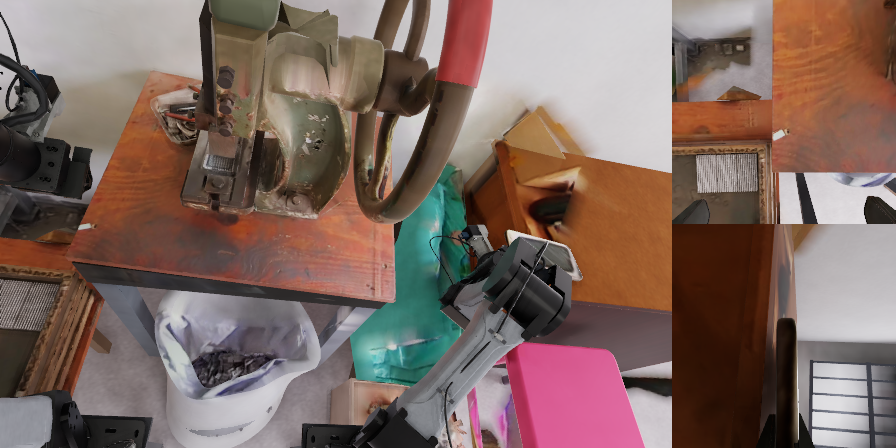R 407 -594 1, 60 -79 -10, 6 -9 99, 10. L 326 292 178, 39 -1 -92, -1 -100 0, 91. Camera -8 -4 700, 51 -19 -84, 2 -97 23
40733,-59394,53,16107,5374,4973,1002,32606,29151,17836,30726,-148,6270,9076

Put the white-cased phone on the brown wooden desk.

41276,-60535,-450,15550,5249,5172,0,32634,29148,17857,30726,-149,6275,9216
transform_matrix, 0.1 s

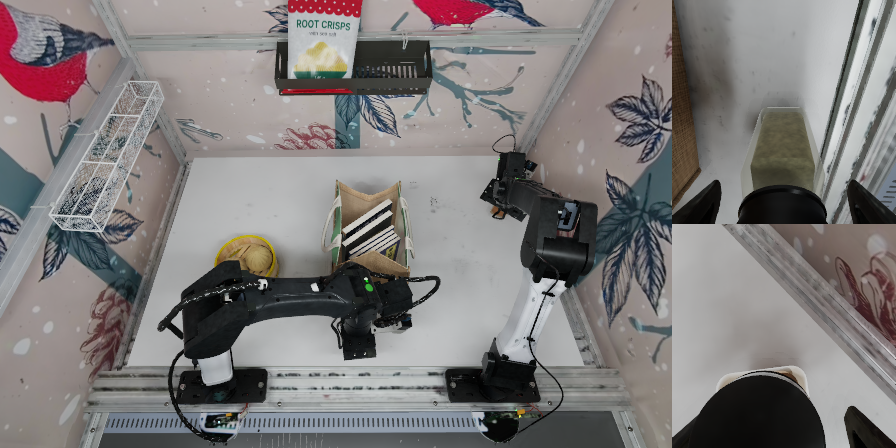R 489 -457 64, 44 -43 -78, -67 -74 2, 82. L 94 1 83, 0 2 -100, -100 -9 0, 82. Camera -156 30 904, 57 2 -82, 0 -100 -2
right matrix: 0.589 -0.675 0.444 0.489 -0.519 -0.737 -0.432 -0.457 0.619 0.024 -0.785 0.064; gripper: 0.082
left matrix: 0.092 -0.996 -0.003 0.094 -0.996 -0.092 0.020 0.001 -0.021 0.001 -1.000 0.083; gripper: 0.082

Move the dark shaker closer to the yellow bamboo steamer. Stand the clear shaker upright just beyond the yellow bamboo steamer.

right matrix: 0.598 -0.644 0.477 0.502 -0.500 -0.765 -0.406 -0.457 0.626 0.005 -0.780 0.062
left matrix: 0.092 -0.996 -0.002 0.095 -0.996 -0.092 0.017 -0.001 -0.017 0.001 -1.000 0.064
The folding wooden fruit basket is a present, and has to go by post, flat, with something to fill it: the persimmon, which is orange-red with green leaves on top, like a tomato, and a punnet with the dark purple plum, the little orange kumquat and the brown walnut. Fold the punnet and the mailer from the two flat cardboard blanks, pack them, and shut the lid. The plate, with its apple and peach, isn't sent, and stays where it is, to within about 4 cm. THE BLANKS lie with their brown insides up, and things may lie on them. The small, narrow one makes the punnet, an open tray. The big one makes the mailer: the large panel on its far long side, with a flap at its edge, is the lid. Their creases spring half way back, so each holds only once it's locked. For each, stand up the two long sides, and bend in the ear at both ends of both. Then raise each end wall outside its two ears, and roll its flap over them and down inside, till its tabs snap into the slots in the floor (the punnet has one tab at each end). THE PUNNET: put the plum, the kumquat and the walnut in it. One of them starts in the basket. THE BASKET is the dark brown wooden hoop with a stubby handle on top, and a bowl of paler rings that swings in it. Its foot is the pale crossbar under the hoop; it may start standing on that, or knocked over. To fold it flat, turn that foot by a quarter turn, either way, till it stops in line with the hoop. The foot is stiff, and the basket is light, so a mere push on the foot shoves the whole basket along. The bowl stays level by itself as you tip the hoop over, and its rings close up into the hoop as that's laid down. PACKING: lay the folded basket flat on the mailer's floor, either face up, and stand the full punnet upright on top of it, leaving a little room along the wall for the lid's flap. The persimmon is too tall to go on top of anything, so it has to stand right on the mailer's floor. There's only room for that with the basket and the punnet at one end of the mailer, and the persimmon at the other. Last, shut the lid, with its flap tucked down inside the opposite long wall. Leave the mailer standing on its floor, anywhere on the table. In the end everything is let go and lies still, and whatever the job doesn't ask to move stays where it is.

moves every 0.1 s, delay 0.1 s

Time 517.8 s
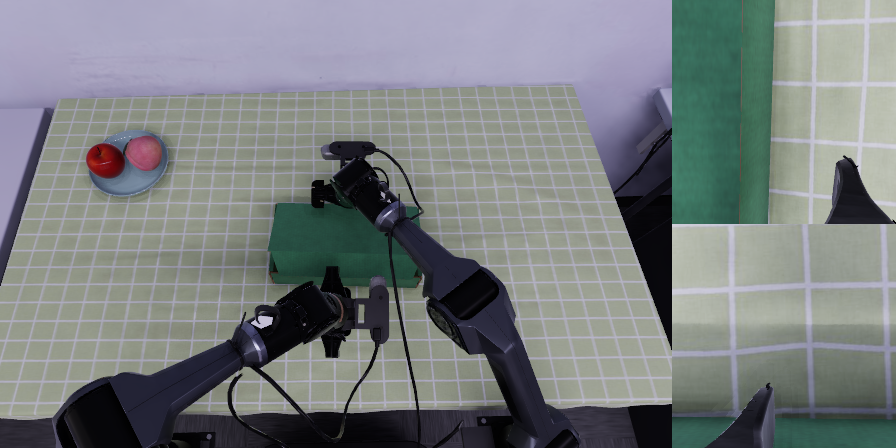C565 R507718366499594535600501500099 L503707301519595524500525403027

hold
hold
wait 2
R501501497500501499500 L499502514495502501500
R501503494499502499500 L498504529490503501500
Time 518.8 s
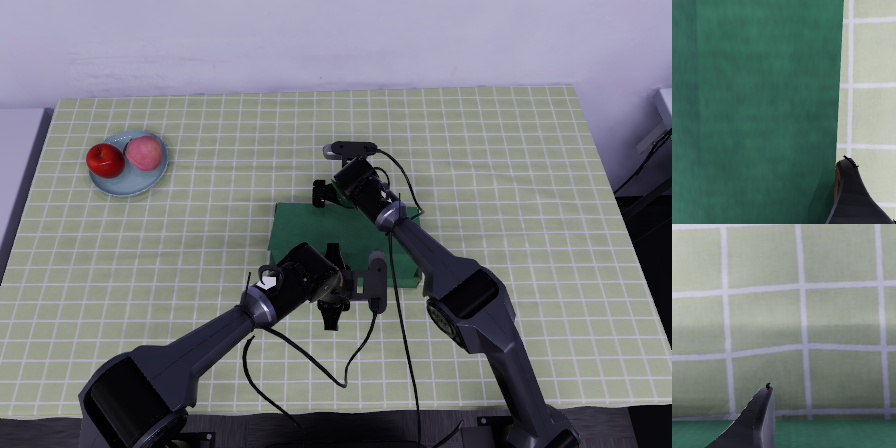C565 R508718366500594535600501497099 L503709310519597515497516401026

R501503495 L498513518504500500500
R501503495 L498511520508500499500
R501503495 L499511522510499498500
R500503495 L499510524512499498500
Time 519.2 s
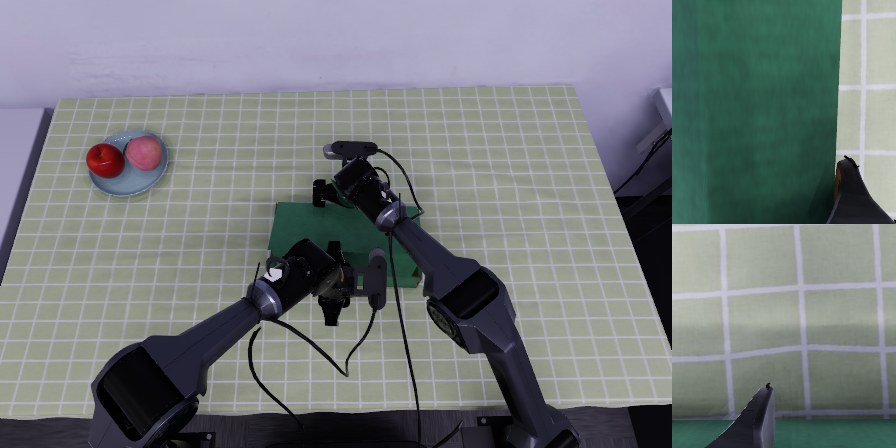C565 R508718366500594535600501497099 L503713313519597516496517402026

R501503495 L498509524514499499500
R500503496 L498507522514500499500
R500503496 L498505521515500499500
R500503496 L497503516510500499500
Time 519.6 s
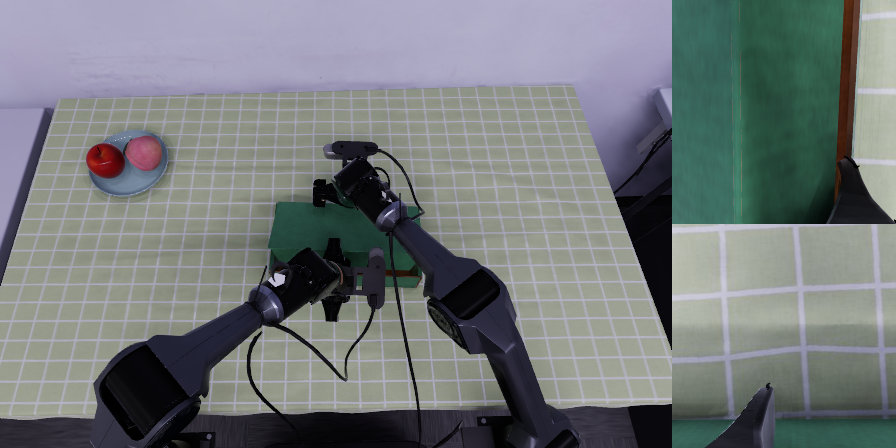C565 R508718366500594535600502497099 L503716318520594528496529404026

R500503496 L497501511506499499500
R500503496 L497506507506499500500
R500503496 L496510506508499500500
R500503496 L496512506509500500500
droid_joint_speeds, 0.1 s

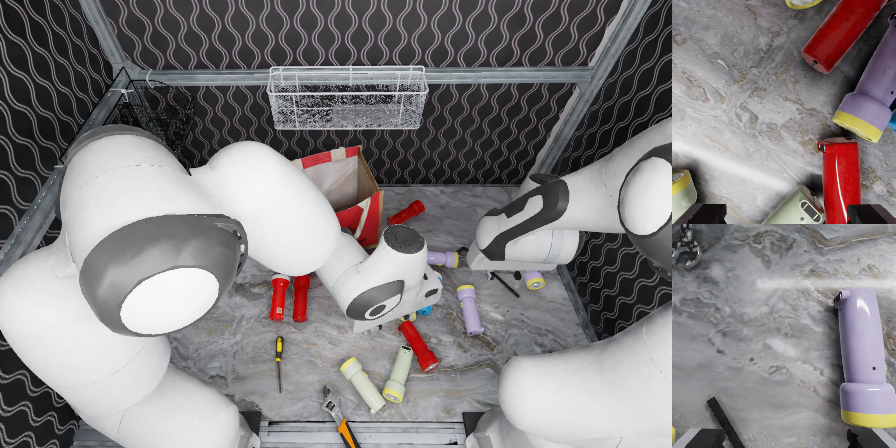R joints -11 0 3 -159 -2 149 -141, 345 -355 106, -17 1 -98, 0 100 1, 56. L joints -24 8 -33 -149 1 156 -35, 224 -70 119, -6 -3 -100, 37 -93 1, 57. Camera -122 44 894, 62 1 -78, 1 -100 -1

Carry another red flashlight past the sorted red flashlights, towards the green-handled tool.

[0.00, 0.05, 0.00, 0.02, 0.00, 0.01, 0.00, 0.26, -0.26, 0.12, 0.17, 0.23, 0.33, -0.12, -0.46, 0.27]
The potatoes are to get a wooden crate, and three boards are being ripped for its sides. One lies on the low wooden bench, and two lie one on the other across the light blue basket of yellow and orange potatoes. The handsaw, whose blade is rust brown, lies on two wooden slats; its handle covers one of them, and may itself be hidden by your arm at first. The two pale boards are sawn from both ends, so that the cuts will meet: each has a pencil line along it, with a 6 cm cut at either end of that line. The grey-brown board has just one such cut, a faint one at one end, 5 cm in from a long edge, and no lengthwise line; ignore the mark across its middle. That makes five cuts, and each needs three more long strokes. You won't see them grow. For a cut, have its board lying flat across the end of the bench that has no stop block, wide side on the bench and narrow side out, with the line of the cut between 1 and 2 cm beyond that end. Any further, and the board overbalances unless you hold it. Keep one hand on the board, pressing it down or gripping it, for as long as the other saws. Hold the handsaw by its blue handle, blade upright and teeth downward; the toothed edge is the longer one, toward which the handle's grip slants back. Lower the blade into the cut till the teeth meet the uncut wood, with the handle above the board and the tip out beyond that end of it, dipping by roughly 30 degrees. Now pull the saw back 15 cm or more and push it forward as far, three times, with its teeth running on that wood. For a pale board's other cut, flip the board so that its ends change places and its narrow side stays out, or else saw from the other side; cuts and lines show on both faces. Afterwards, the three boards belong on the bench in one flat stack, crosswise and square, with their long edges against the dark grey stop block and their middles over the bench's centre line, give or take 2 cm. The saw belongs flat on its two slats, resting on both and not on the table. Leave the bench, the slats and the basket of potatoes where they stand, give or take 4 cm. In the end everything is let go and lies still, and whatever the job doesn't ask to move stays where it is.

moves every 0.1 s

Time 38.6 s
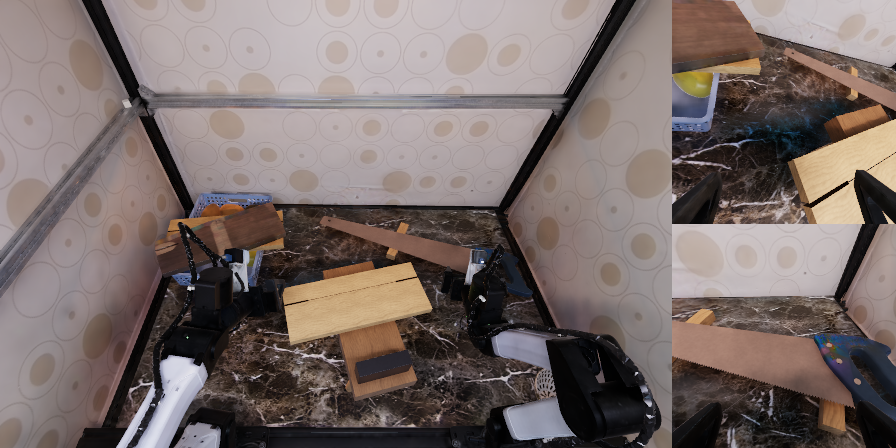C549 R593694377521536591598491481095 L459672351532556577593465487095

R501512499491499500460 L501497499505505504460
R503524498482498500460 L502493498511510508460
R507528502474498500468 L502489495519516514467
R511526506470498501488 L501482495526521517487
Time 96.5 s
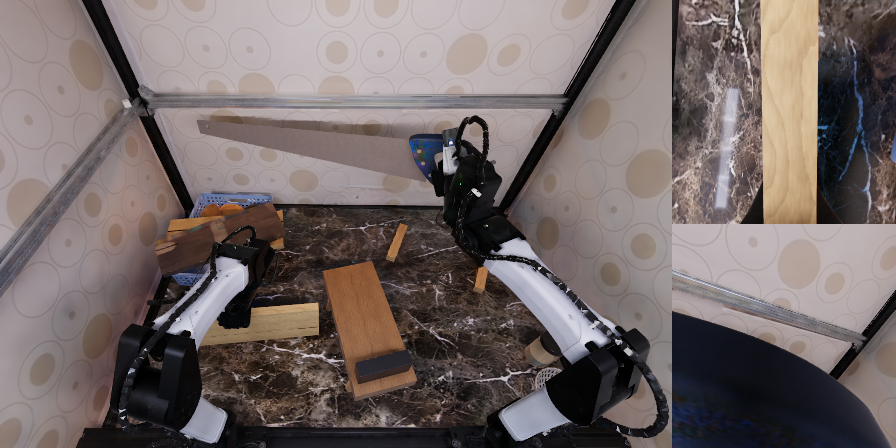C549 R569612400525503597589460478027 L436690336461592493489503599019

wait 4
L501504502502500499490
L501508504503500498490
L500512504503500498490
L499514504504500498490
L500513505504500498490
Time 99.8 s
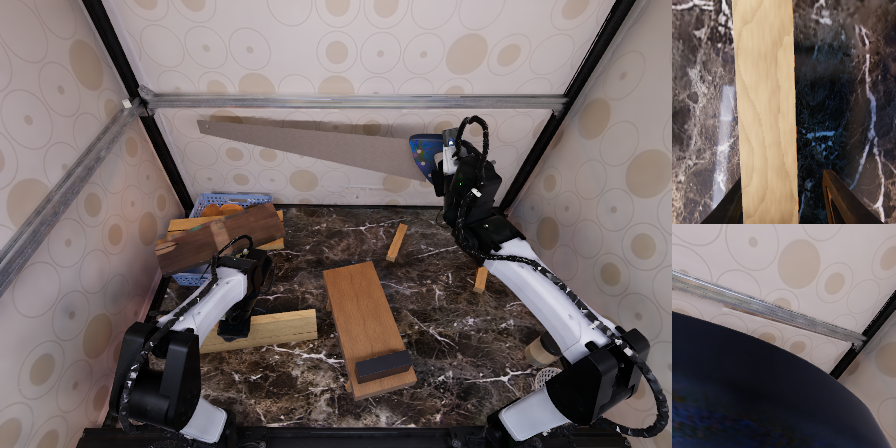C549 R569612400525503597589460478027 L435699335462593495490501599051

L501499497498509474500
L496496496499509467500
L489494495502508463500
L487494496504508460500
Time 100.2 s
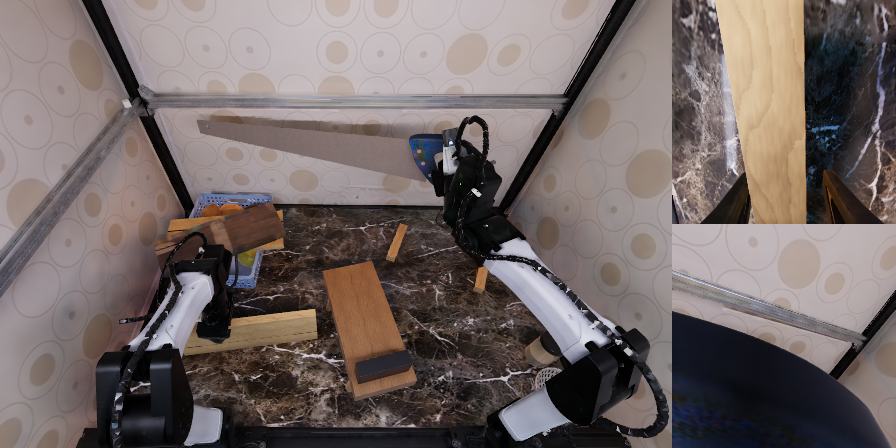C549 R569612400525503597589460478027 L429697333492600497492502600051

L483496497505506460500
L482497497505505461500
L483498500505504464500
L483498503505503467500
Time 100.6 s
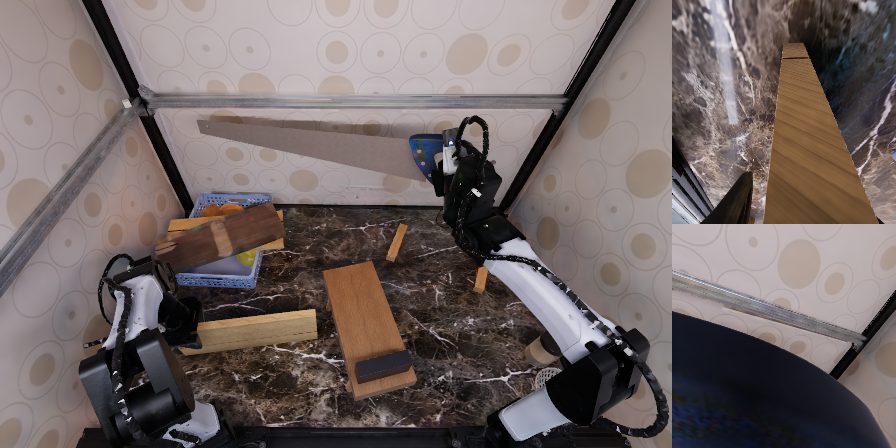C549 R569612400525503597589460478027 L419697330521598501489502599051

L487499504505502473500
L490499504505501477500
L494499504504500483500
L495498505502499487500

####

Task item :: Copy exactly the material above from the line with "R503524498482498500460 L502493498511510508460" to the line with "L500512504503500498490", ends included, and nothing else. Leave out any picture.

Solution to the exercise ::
R503524498482498500460 L502493498511510508460
R507528502474498500468 L502489495519516514467
R511526506470498501488 L501482495526521517487
Time 96.5 s
C549 R569612400525503597589460478027 L436690336461592493489503599019

wait 4
L501504502502500499490
L501508504503500498490
L500512504503500498490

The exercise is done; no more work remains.